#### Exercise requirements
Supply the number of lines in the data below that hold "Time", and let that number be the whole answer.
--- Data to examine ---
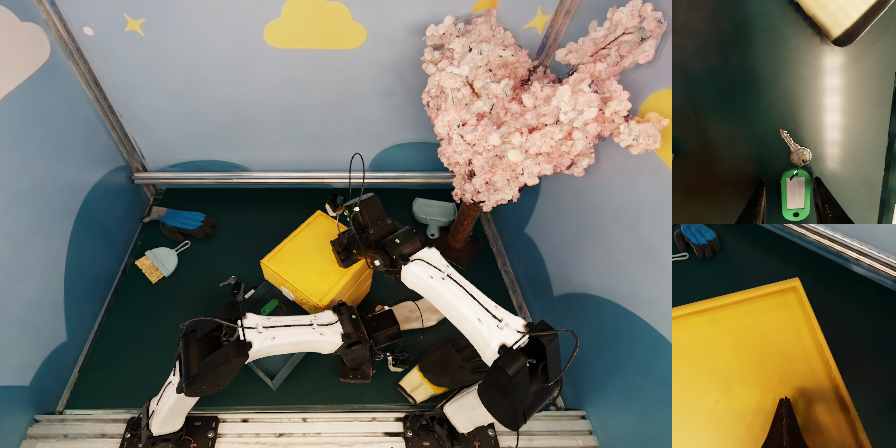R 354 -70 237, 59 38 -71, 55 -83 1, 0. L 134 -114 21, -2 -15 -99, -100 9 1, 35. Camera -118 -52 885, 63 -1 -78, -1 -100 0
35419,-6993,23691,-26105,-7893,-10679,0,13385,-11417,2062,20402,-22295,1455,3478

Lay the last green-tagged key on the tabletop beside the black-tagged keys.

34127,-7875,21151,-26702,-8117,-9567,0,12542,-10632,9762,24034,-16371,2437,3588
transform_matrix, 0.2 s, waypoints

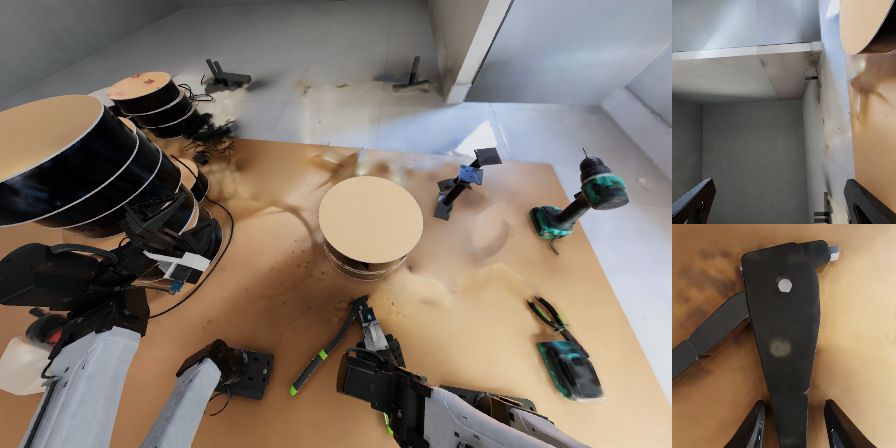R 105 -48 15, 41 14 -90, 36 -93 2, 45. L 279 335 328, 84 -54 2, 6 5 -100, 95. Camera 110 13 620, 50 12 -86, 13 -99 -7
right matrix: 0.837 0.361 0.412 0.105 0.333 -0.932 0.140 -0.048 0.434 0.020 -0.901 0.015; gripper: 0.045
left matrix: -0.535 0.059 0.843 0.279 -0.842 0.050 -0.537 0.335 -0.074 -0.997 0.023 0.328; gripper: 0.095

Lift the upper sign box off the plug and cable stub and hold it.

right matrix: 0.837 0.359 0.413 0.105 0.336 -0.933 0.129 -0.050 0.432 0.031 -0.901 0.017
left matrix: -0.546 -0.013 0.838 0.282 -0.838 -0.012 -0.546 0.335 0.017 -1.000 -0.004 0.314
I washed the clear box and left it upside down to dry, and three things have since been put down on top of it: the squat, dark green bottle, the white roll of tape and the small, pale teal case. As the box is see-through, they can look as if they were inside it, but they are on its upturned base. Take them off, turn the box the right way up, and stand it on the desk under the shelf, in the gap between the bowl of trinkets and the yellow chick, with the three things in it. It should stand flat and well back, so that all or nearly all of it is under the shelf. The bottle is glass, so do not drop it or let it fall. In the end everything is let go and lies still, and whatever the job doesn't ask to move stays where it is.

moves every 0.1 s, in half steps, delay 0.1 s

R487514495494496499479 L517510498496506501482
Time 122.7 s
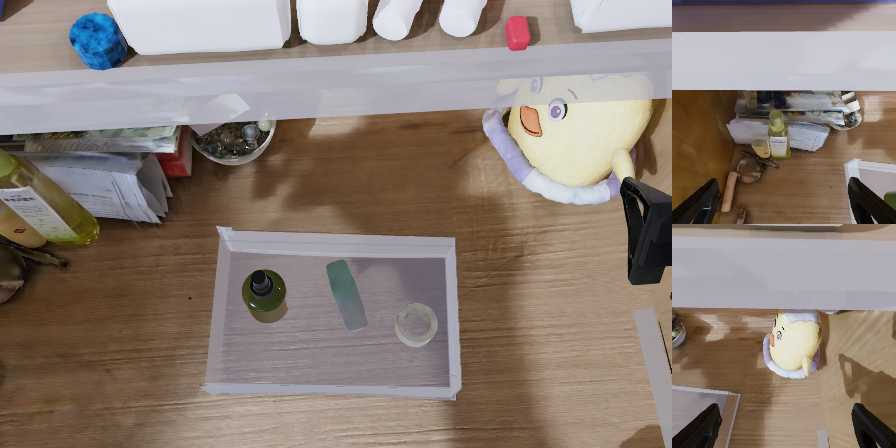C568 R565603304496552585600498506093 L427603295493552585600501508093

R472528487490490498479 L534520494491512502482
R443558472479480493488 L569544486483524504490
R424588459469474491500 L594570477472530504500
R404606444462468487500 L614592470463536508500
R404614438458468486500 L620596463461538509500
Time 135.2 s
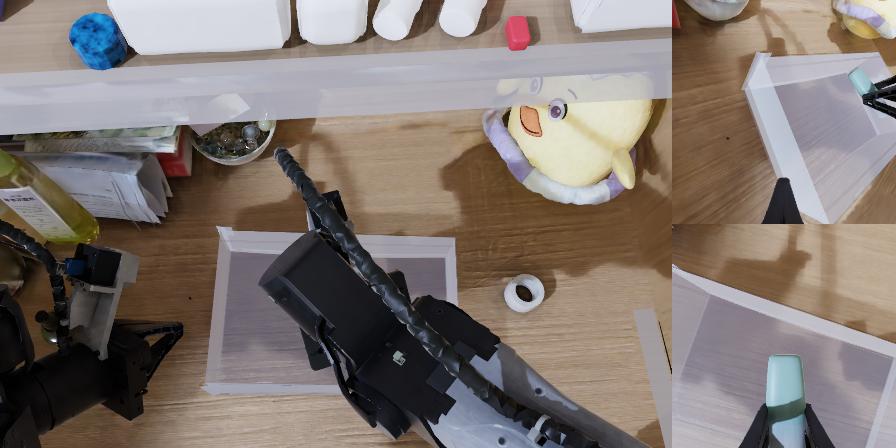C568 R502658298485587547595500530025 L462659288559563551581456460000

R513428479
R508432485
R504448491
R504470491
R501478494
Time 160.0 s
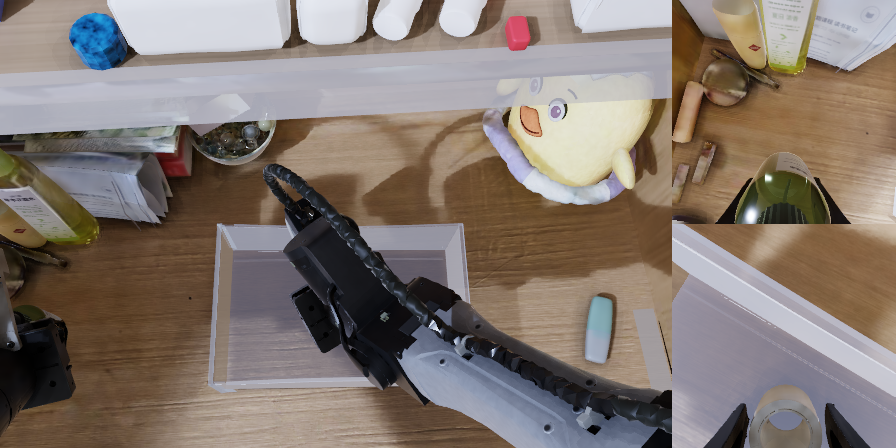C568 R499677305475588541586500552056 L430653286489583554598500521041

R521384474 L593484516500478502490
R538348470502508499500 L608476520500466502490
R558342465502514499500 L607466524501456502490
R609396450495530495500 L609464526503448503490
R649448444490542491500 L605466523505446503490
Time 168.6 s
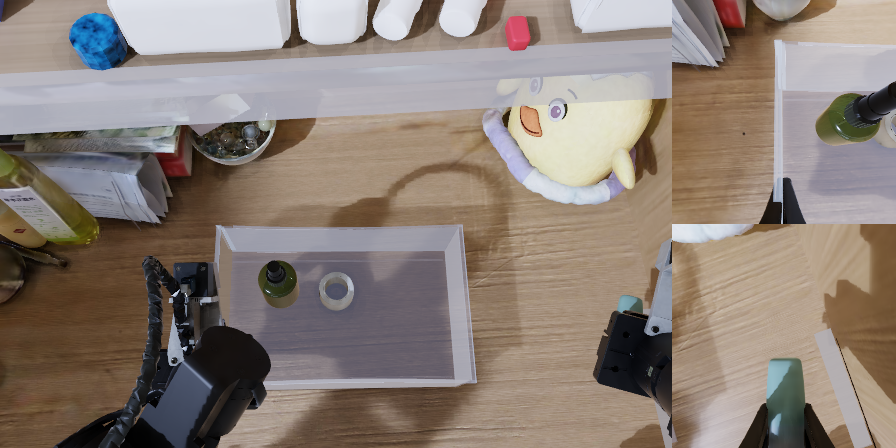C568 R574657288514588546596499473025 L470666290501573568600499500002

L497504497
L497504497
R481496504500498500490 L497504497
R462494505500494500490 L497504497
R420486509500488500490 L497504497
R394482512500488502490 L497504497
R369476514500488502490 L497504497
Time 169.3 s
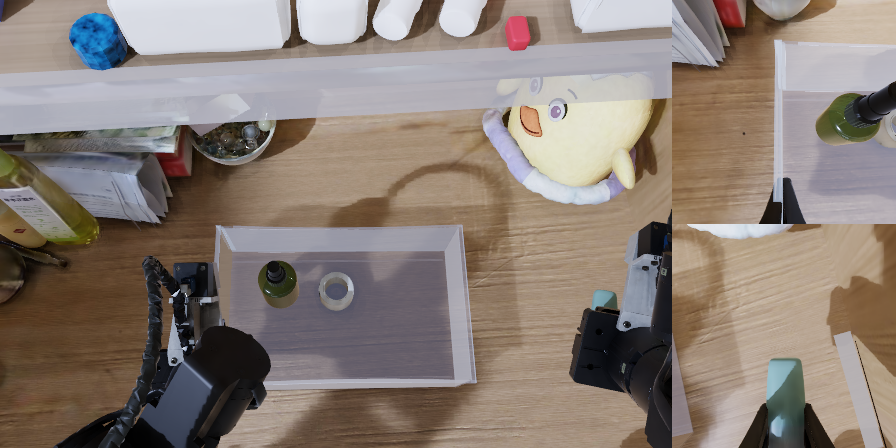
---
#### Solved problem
5